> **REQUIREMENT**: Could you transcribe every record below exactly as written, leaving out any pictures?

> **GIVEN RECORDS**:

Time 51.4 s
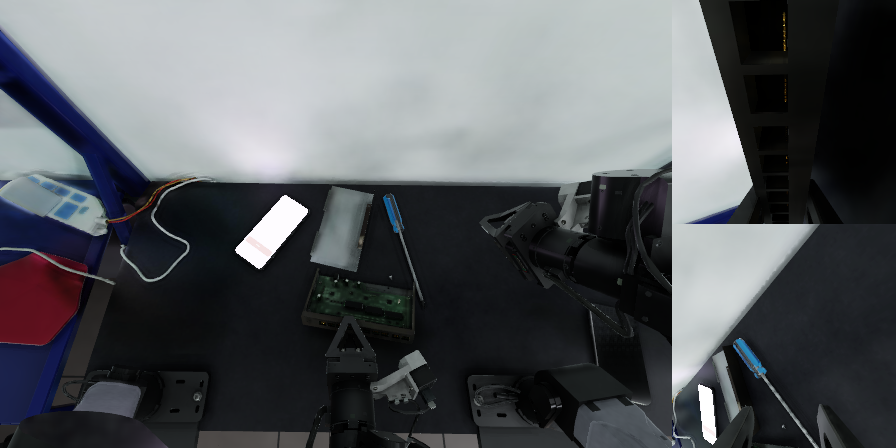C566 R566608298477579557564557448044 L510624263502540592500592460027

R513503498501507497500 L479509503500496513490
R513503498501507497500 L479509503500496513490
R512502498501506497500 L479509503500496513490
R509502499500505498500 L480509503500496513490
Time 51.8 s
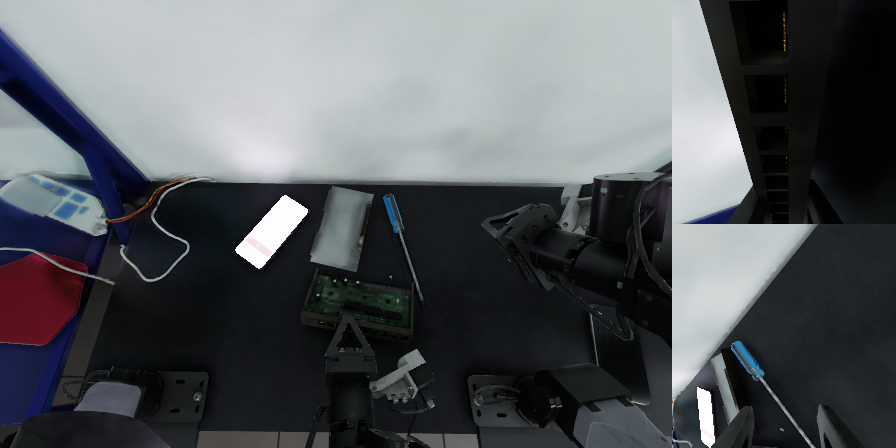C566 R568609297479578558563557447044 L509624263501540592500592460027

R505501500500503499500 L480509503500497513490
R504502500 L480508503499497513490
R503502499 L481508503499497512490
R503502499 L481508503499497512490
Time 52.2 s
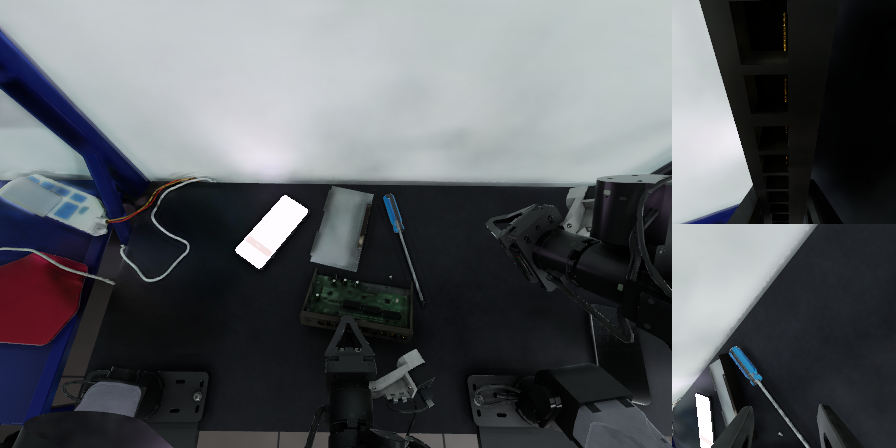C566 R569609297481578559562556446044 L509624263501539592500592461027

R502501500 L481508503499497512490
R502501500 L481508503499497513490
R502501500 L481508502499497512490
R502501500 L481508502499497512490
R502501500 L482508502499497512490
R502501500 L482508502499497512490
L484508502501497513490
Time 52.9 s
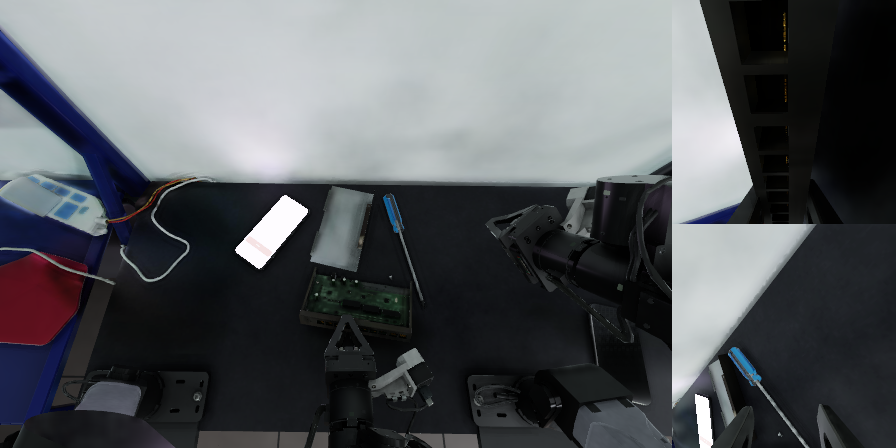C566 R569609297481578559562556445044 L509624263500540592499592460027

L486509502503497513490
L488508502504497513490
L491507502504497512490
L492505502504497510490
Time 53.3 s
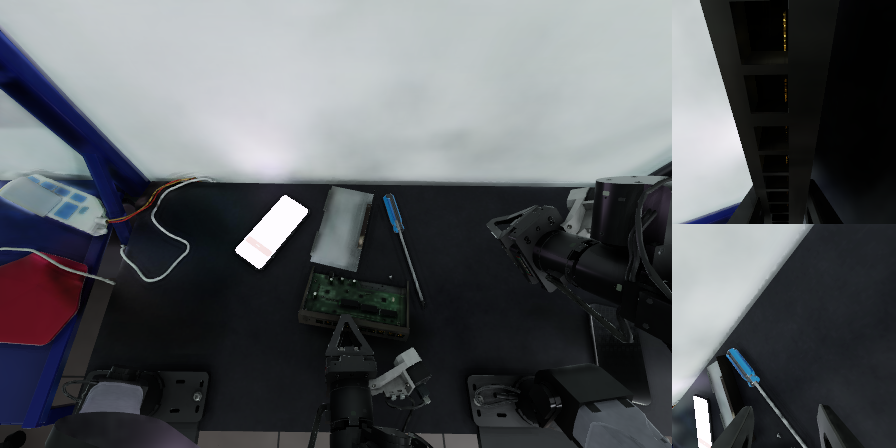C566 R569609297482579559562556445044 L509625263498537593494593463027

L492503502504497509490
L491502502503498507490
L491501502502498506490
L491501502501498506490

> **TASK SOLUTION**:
Time 51.4 s
C566 R566608298477579557564557448044 L510624263502540592500592460027

R513503498501507497500 L479509503500496513490
R513503498501507497500 L479509503500496513490
R512502498501506497500 L479509503500496513490
R509502499500505498500 L480509503500496513490
Time 51.8 s
C566 R568609297479578558563557447044 L509624263501540592500592460027

R505501500500503499500 L480509503500497513490
R504502500 L480508503499497513490
R503502499 L481508503499497512490
R503502499 L481508503499497512490
Time 52.2 s
C566 R569609297481578559562556446044 L509624263501539592500592461027

R502501500 L481508503499497512490
R502501500 L481508503499497513490
R502501500 L481508502499497512490
R502501500 L481508502499497512490
R502501500 L482508502499497512490
R502501500 L482508502499497512490
L484508502501497513490
Time 52.9 s
C566 R569609297481578559562556445044 L509624263500540592499592460027

L486509502503497513490
L488508502504497513490
L491507502504497512490
L492505502504497510490
Time 53.3 s
C566 R569609297482579559562556445044 L509625263498537593494593463027

L492503502504497509490
L491502502503498507490
L491501502502498506490
L491501502501498506490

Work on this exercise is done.